Churchill Braz Alemao (born 16 May 1949) is an Indian politician who served as the second Chief Minister of Goa from March to April 1990. He is a former two-term Member of Parliament, representing South Goa from 1996 to 1998 and 2004 to 2007. He has also been a member of the Goa Legislative Assembly for four terms between 1989 and 2022, representing Benaulim and Navelim constituencies.

==Personal life==
Churchill Braz Alemao was born on 16 May 1949 to Braz Alemao in Carmona, Goa, Portuguese India. He attended St. Mary’s High School in Varca. Alemao married Fatima Fernandes Alemao on 20 February 1974, together they have one son and five daughters.

==Political career==
Alemao served as the chief minister of Goa for a brief period in the early 1990s. He later became an MP representing South Goa from 1996 to 1998.

===Founding United Goans Democratic Party===
Alemao founded the United Goans Democratic Party as a spinoff of the United Goans Party.

===Shift to Congress, Chief Ministership and Member of Parliament===
In the late 1980s, Alemao quit the United Goans Democratic Party and joined the Indian National Congress. He became Chief Minister for a 18 days as part of the Progressive Democratic Front led by Congress. He had to resign due to an internal split in the party. After that Luis Proto Barbosa became chief minister. Later, Alemao became an MP as Congress leader.

===Save Goa Front===
In March 2007, Alemao quit Congress and formed a regional party, the Save Goa Front.
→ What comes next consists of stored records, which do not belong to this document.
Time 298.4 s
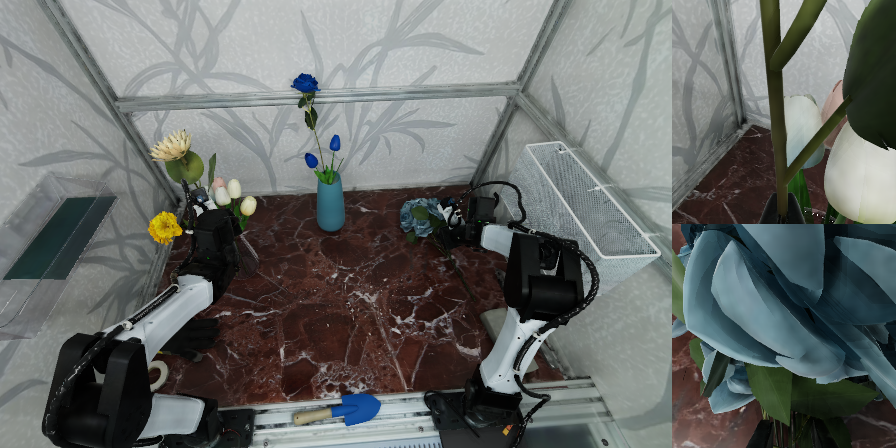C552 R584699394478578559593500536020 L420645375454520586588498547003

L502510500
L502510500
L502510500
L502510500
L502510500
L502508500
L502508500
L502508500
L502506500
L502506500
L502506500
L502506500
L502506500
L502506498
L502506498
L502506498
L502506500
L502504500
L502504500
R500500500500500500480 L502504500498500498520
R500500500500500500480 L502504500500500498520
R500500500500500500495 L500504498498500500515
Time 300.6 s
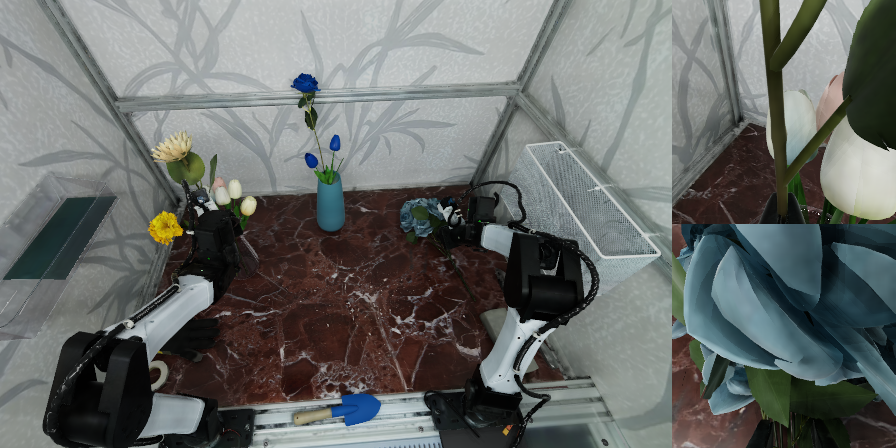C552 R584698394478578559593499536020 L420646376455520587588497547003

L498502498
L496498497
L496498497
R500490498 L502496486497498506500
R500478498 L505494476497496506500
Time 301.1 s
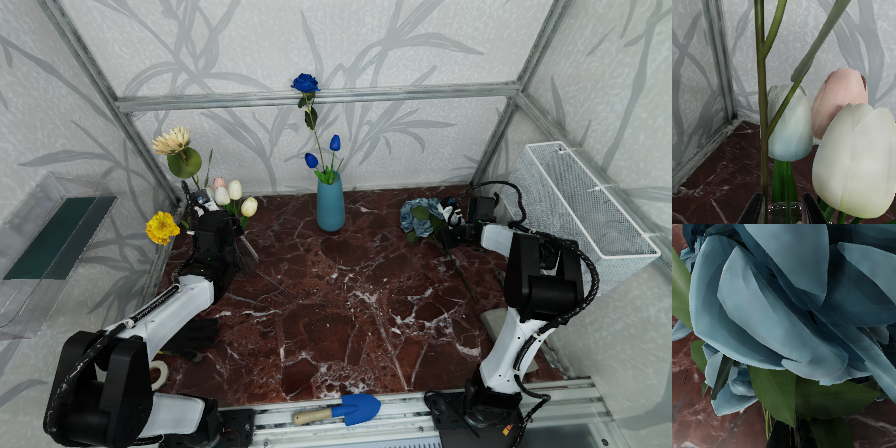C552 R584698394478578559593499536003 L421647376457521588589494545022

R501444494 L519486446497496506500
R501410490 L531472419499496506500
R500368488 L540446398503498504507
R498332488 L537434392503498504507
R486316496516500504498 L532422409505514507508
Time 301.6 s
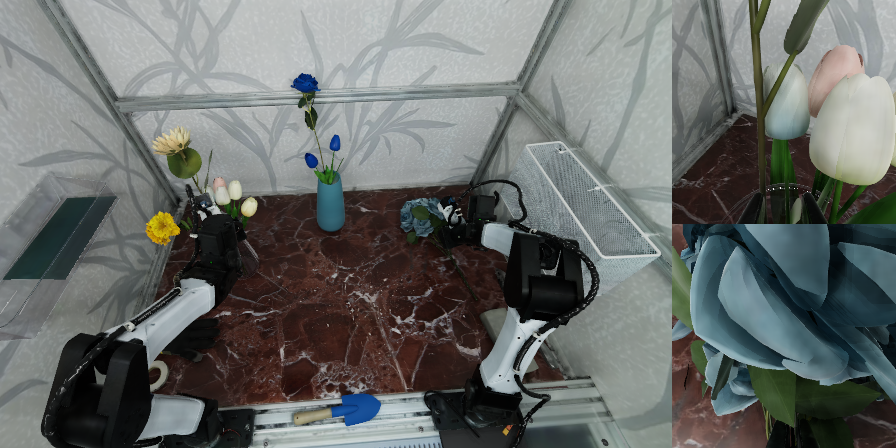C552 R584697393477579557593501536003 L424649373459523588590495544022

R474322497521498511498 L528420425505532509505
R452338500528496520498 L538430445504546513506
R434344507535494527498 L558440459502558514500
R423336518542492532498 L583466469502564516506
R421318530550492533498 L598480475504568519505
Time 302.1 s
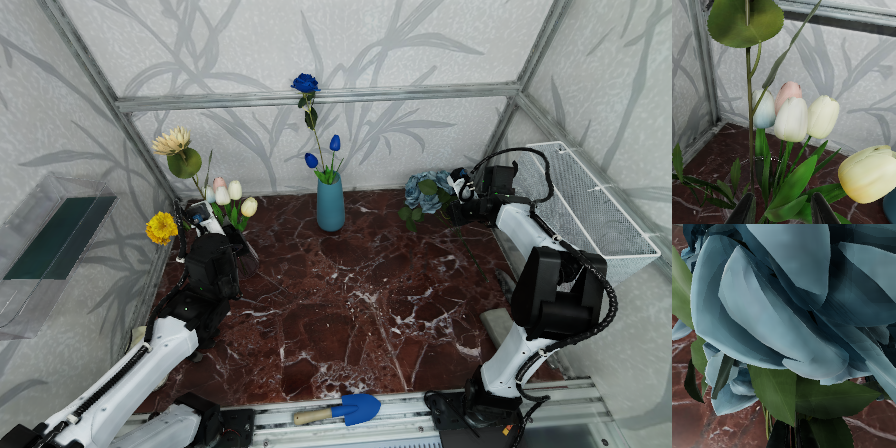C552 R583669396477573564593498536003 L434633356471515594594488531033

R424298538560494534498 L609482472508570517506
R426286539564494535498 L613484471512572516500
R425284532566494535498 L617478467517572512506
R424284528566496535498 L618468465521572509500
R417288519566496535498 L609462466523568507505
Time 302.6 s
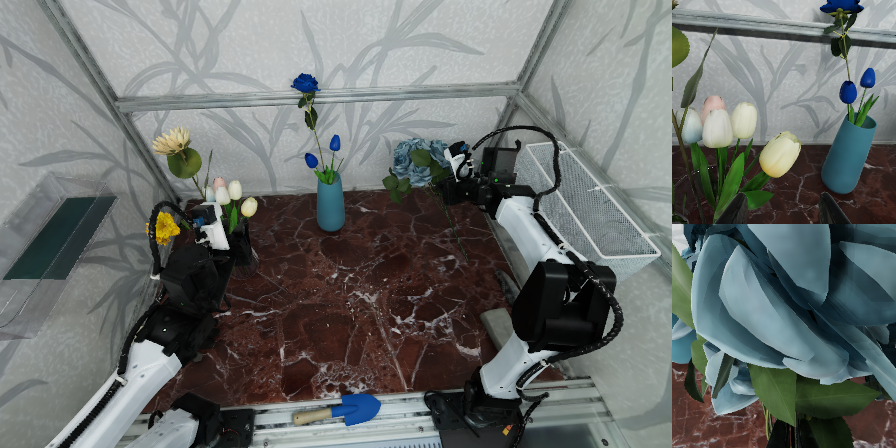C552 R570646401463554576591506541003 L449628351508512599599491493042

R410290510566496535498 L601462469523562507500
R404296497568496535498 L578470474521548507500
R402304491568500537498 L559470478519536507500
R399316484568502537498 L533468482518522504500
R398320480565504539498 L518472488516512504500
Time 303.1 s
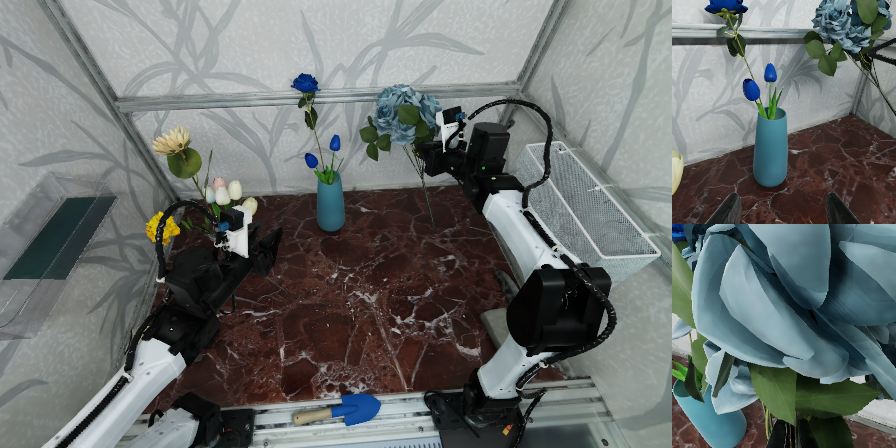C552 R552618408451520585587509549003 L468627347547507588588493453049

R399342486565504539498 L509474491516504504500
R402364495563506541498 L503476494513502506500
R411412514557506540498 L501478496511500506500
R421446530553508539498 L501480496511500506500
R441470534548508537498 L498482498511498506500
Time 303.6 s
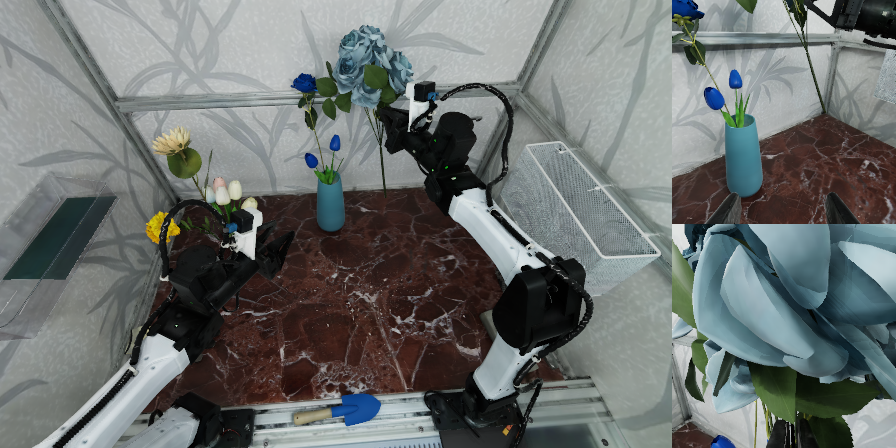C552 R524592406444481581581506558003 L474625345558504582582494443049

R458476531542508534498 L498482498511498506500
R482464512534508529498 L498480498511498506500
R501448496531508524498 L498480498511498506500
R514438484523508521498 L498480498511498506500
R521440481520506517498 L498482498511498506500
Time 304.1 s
The party contested 17 seats and won 2, including his seat and Aleixo Lourenco's. After the election, no party won a majority and the Save Goa Front joined the Congress-led alliance to form a government.

===Return to Congress===
In January 2008, Alemao merged the Save Goa Front with Congress. He continued as an MLA and Minister in Goa during this period.

===March 2012 elections===
In the March 2012 elections to the Legislative Assembly of Goa, Alemao lost to independent candidate Avertano Furtado by a margin of over 2000 votes. His brother Joaqium Alemao, who was then Minister in the Government of Goa, also lost as he could not retain his Cuncolim constituency. Churchill Alemao's daughter Valanka and Joaquim's son Yuri also lost the 2012 elections. All four candidates from the Alemao family suffered defeat. Churchill Alemao later blamed the then Chief Minister of Goa, Digambar Kamat and the Electronic Voting Machines for his defeat.

===Entry into the Trinamool Congress===
In 2014, after his daughter Valanka Alemao was denied candidature by the Indian National Congress party in the elections to the 16th Lok Sabha from the South Goa, Alemao resigned from the Indian National Congress and announced that he would contest the polls as an independent candidate.

Two days later, Alemao joined the Trinamool Congress and was formally inducted in the party by Madan Mitra, a Minister of State in the Government of West Bengal. He contested the elections to the 16th Lok Sabha from the South Goa (Lok Sabha constituency) as a candidate of the All India Trinamool Congress and was defeated by Narendra Keshav Sawaikar of the Bharatiya Janata Party. Alemao polled 11,941 votes in these elections.

===Joining Nationalist Congress Party===
On 17 October 2016 Alemao joined the Nationalist Congress Party (NCP) and declared his intent to contest the election on the NCP ticket. He won the Benaulim seat in 2017 Goa Legislative Assembly election.

===Return to TMC===
Alemao again joined TMC on 13 December 2021.

==Other ventures==
In March 2015, Alemao made his debut as a Konkani singer with the audio album "Radio Buyao," which was produced and composed by Sidhanath Buyão. He performed the track "Good Morning, Thank You," also composed by Buyão. By that time, Alemao had appeared in three tiatrs: Dharun Kalliz (Merciless Heart), presented at Wembley Hall in London, followed by Bhat ani Vatt (Fields and Road) and Ticket. Additionally, he was working on his first tiatr as a playwright, titled Ami Voitanv, Tumi Ye-ai (We Are Going, You Follow).

===Football club===
The football team Churchill Brothers, which competes in I-League, is owned by Alemao's family. His daughter Valanka Alemao is the CEO of the club.